Bewusste Entscheidung gegen Melkroboter
Die Chefin schätzt das Engagement ihrer Mitarbeiter. Als 2019 dem alten ein neuer Side-by-Side-Melkstand folgte, war das eine bewusste Entscheidung gegen Melkroboter. „Wir haben mit diesem Melksystem gute Erfahrungen gemacht. Es gab keinen Grund, zu wechseln. Uns ist es wichtig, die Tiere täglich zu sehen. Man muss seinen Bestand kennen, das ist äußert wichtig. Das wollten wir keinem Überwachungssystem überlassen“, sagt Christine Gerth.
Leichteres Melkzeug und ein höhenverstellbarer Fußboden im Melkstand brachten zudem Verbesserungen für Mensch und Tier. Mit dieser Entscheidung blieb die Milcherzeugung personalintensiv.

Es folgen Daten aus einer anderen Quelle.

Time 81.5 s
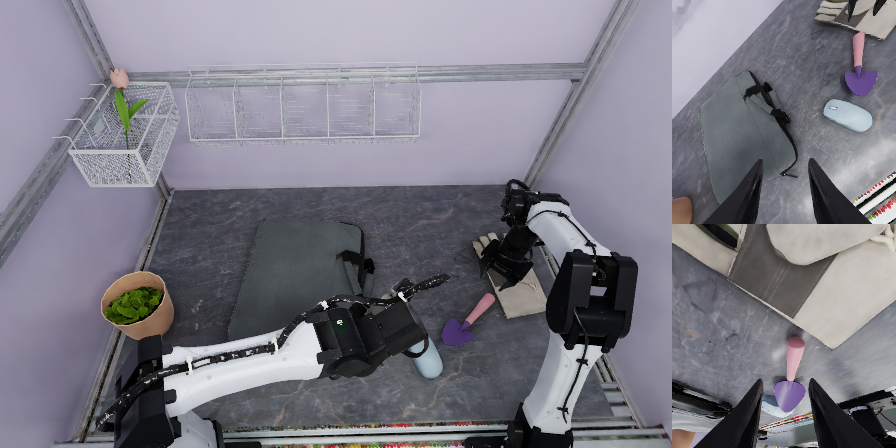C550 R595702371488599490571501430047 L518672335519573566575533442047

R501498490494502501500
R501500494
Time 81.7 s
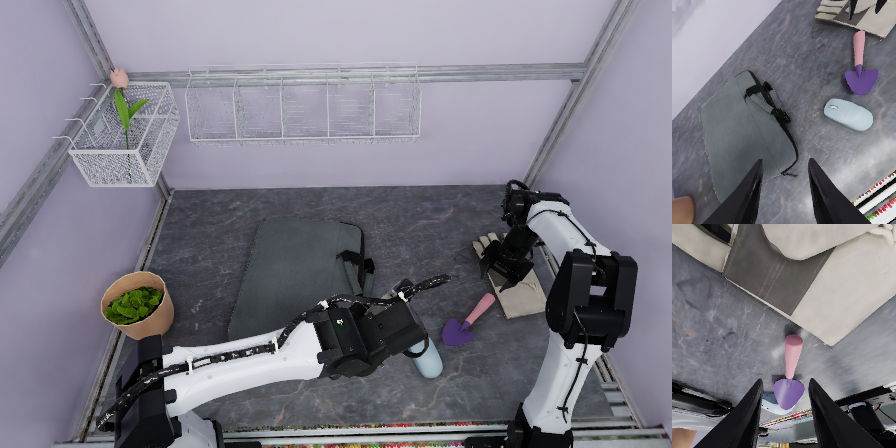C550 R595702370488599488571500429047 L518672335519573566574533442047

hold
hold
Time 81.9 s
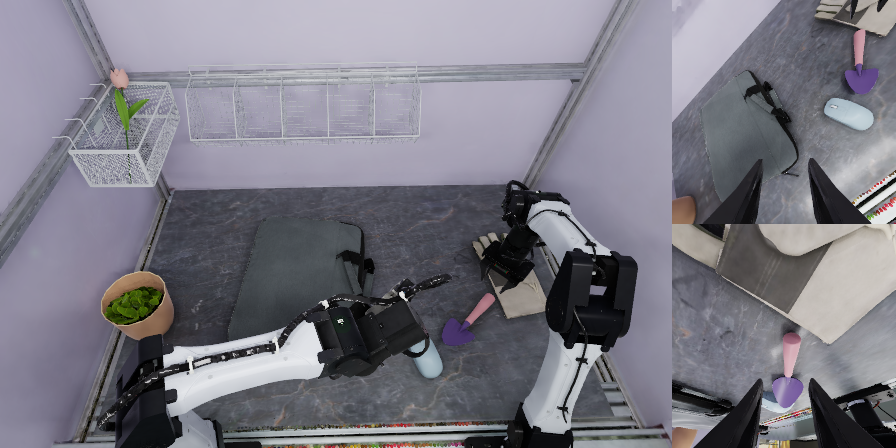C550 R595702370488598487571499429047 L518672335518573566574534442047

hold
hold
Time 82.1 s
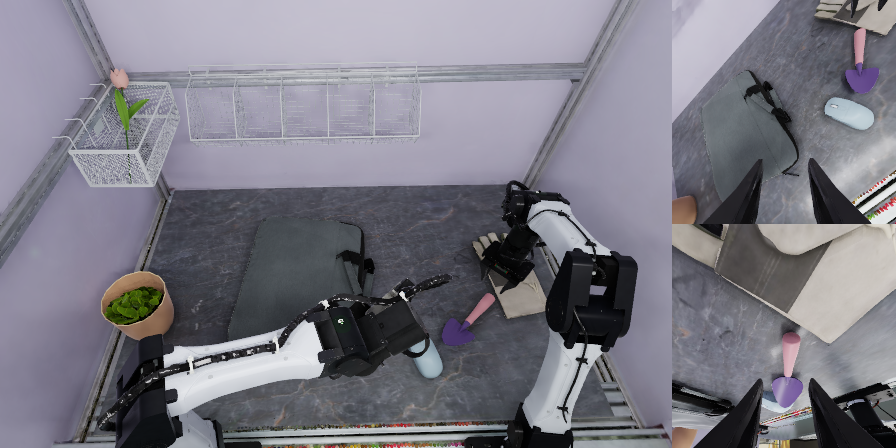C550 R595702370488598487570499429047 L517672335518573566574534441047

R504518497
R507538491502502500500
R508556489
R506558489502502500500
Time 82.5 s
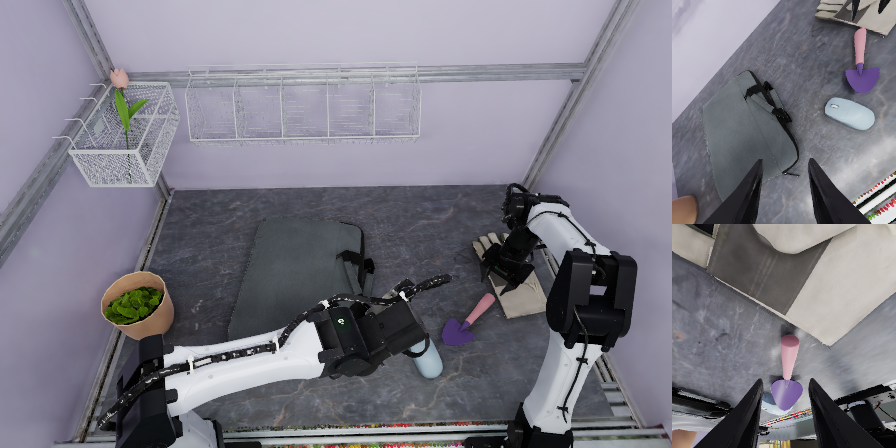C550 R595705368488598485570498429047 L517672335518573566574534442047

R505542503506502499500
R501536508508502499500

Doch Christine Gerth ist sich sicher: „Mit dem Wechsel zu einem anderen Melksystem löst man keine Arbeitskräfteprobleme.“
Viele Puzzelteile für dauerhaft gute Rohmilchqualität
Sieben bis acht Arbeitskräfte kümmern sich in der Agrar eG Korbußen um die Tierhaltung. Allein für jeden Melkgang sind ein Fütterer, ein Treiber und ein Melker notwendig und das bei geteilten Schichten. „Damit haben wir momentan kaum Probleme. Die Mitarbeiter wohnen in der Nähe“, so die Vorstandschefin. Entscheidend sei, dass sich die Mitarbeiter wohlfühlen, ihre Arbeit wertgeschätzt wird und sie bereit sind, in einem solchen System motiviert zu arbeiten.

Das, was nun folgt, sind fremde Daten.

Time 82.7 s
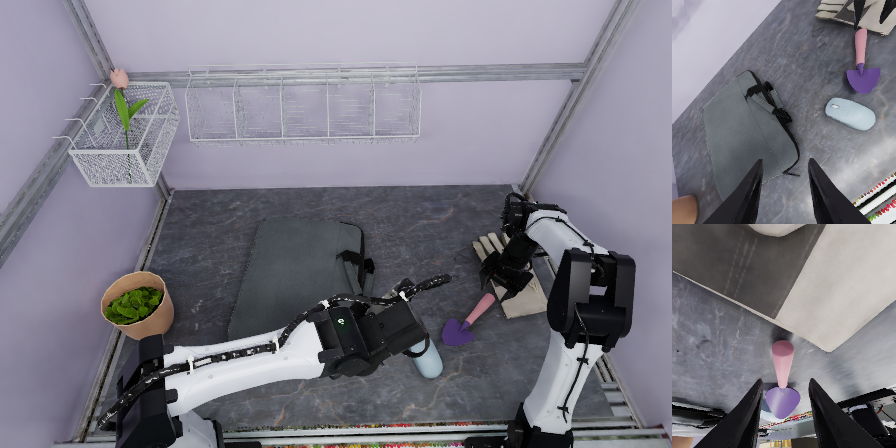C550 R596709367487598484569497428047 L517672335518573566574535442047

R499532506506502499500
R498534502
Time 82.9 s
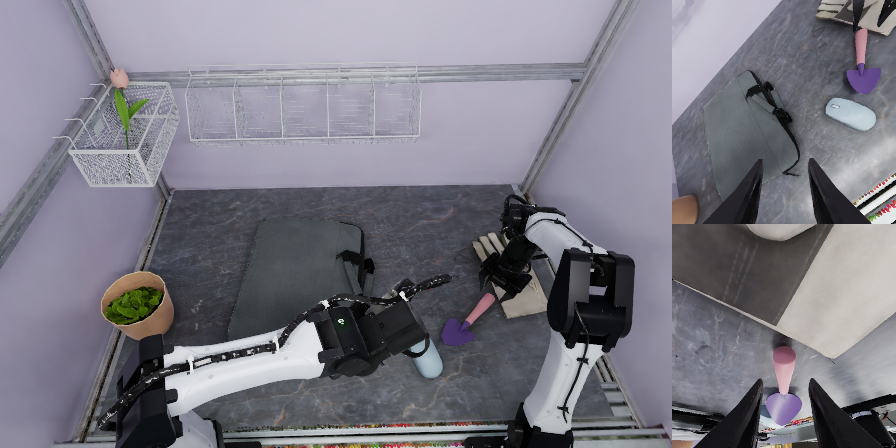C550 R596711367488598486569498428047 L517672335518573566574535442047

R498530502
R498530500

„Eine dauerhaft gute Rohmilchqualität ist das Ergebnis vieler kleiner Puzzleteile, die man richtig zusammensetzen muss.“ So widmen die Mitarbeiter der Pflege der Tiefliegeboxen besondere Aufmerksamkeit. „Der Feuchtigkeitsgehalt der Mischung muss stimmen. Auch die Kalksorte hat einen Einfluss. Wir haben viel ausprobiert, bis wir die richtige Mischung gefunden hatten.“ Das Ergebnis dieses Prozesses seien saubere Kühe.
Mensch statt Computer
Das Melkzeug werde zudem nach jeder Melkgruppe noch einmal gespült. In vier Gruppen kommen die Milchkühe zum Melkstand. Christine Gerth verlässt sich lieber auf Menschen statt auf Computer. „Uns ist Achtsamkeit bei der Arbeit wichtig“, sagt sie.
Die Top-Rohmilch können die Menschen seit 2017 auch direkt an der Milchtankstelle am Hof kaufen. „Der Verkauf lief anfänglich richtig gut. Wir konnten auf diesem Weg täglich bis zu 150 Liter Milch absetzen. Doch seit die Straßenbaumaßnahmen hier laufen, sind zwei Drittel des Umsatzes weggebrochen. Das sei aber längst nicht das einzige Problem, welches der Bau eines neuen Autobahnzubringers mit sich brachte. Die neue Zufahrt, die dem dort angesiedelten Gewerbegebiet „Korbwiesen“ zugutekommt, durchschneidet Flächen der Agrargenossenschaft. Um auf die durch den Straßenbau abgetrennten Flächen zu gelangen, müssen drei und mehr Kilometer Umweg pro Arbeitsgang gefahren werden. „Wir haben uns bis zuletzt dagegen gewehrt, wurden aber letztendlich im Rahmen des Planfeststellungsverfahrens, so wie fünf andere Flächeneigentümer auch, enteignet“, so die Vorsitzende.
Abwechslungsreiche Fruchtfolge nur mit der Milchkuhhaltung möglich
Durch das Wachsen des Gewerbegebietes Korbwiesen und den Straßenbau hat die Agrargenossenschaft bereits rund zwölf der ursprünglich 832 ha Fläche verloren – wertvoller Ackerboden mit einer Bodenwertzahl um die 50 und höher. Auf den verbliebenen 808 Hektar Ackerland wachsen Winter- und Sommergetreide, Raps, Zucker- und Futterrüben, Ackerfutter und Mais. Auf rund 30 ha findet Grassamenvermehrung statt.
Letztendlich sei diese abwechslungsreiche Fruchtfolge nur mit der Milchkuhhaltung möglich und wirtschaftlich sinnvoll, so Christine Gerth, weshalb sie der Überzeugung ist, dass die Agrargenossenschaft mit dem Erhalt der Milchproduktion die richtige Entscheidung getroffen hat.